Associate Justice Elena Kagan delivered the opinion and in doing so seemed to have very little difficultly in coming to her conclusions. Kagan emphasized that the holding was very narrow in writing that “[o]ur holding today is limited — addressing the situation before us, rather than every one involving a self-replicating product.” However, the decision may foreshadow the stance the Court will take regarding other situations where a product is self-replicating as were Monsanto’s patented seeds in this case.
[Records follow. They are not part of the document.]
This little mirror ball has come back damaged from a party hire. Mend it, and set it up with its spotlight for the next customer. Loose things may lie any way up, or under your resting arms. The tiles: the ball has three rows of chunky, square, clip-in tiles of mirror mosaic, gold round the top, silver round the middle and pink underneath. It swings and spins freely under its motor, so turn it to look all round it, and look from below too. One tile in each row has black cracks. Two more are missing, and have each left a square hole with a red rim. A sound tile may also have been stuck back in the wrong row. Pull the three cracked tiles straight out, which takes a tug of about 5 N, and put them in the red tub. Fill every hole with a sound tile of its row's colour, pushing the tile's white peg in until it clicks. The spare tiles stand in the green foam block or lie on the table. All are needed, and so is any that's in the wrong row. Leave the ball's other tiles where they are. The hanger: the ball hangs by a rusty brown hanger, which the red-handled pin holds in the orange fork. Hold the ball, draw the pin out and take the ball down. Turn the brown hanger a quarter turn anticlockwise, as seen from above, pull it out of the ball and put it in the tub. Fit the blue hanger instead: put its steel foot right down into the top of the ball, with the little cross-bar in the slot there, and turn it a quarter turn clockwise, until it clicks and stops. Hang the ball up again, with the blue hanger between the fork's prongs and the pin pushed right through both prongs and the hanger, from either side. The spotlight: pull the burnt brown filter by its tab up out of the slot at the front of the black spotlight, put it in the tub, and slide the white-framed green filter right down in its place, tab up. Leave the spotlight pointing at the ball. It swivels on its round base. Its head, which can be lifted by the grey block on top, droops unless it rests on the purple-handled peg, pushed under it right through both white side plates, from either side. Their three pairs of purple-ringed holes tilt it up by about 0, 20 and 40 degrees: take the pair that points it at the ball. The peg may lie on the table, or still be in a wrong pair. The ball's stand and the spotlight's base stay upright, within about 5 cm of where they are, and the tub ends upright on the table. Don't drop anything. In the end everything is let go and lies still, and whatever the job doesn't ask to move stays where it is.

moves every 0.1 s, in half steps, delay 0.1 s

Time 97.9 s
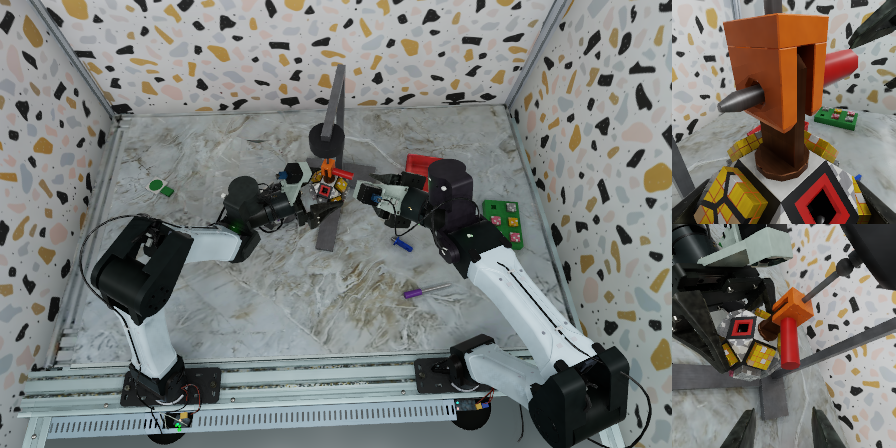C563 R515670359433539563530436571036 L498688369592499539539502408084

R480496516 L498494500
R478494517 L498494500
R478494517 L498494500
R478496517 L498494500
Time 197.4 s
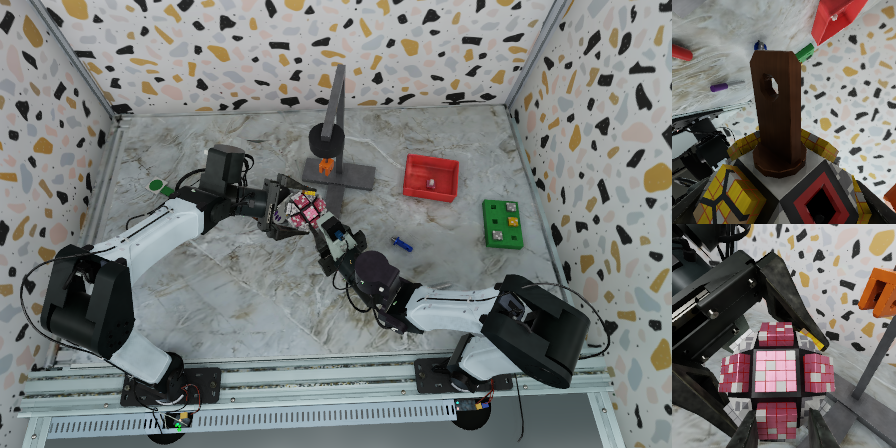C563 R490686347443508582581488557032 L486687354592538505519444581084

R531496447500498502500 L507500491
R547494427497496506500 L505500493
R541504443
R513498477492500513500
Under the doctrine of patent exhaustion, “the initial authorized sale of a patented item terminates all patent rights to that item.” *Quanta Computer, Inc. v. LG Electronics, Inc., *553 U.S. 617, 625 (2008). The logic of the decision hinged on the argument that the doctrine of patent exhaustion restricts a patentee’s rights only as to the particular article sold and that when a farmer reproduces the seeds new articles are produced which have not been the subject of an authorized sale. Therefore, the doctrine of patent exhaustion in inapplicable as to the newly created seeds and Monsanto, therefore, retains the right to restrict the use thereof. “Because Bowman thus reproduced Monsanto’s patented invention, the exhaustion doctrine does not protect him,” Kagan explained. Although Bowman defended his actions by arguing that the soybeans naturally self-replicate and thus “it was the planted soybean, not Bowman” that made the replicas of Monsanto’s patented invention. Kagan seemed amused as she dismissed this “blame-the-bean defense” and noted that it was Bowman and not the beans that tended to and harvested eight successive soybean crops.
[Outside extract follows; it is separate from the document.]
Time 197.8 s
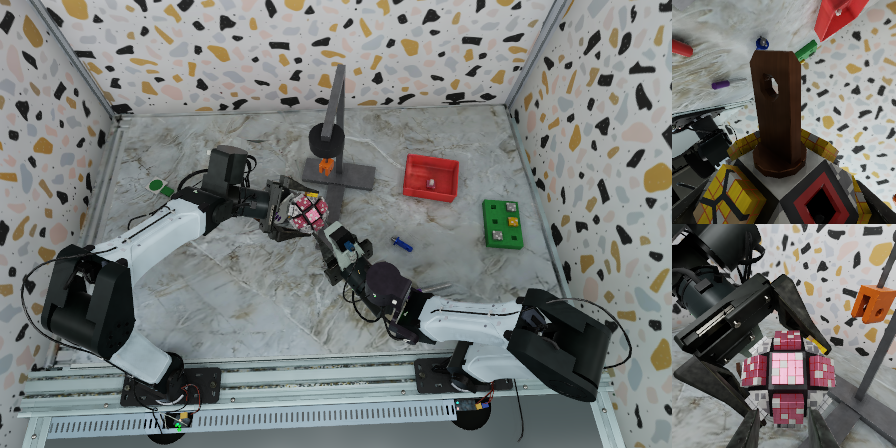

Kagan showed her concern for the implications of an opposite ruling. “[I]f simple copying were a protected use, a patent would plummet in value after the first sale of the first item containing the invention. The undiluted patent monopoly, it might be said, would extend not for 20 years (as the Patent Act promises), but for only one transaction. And that would result in less incentive for innovation than Congress wanted. Hence our repeated insistence that exhaustion applies only to the particular item sold, and not to reproductions.”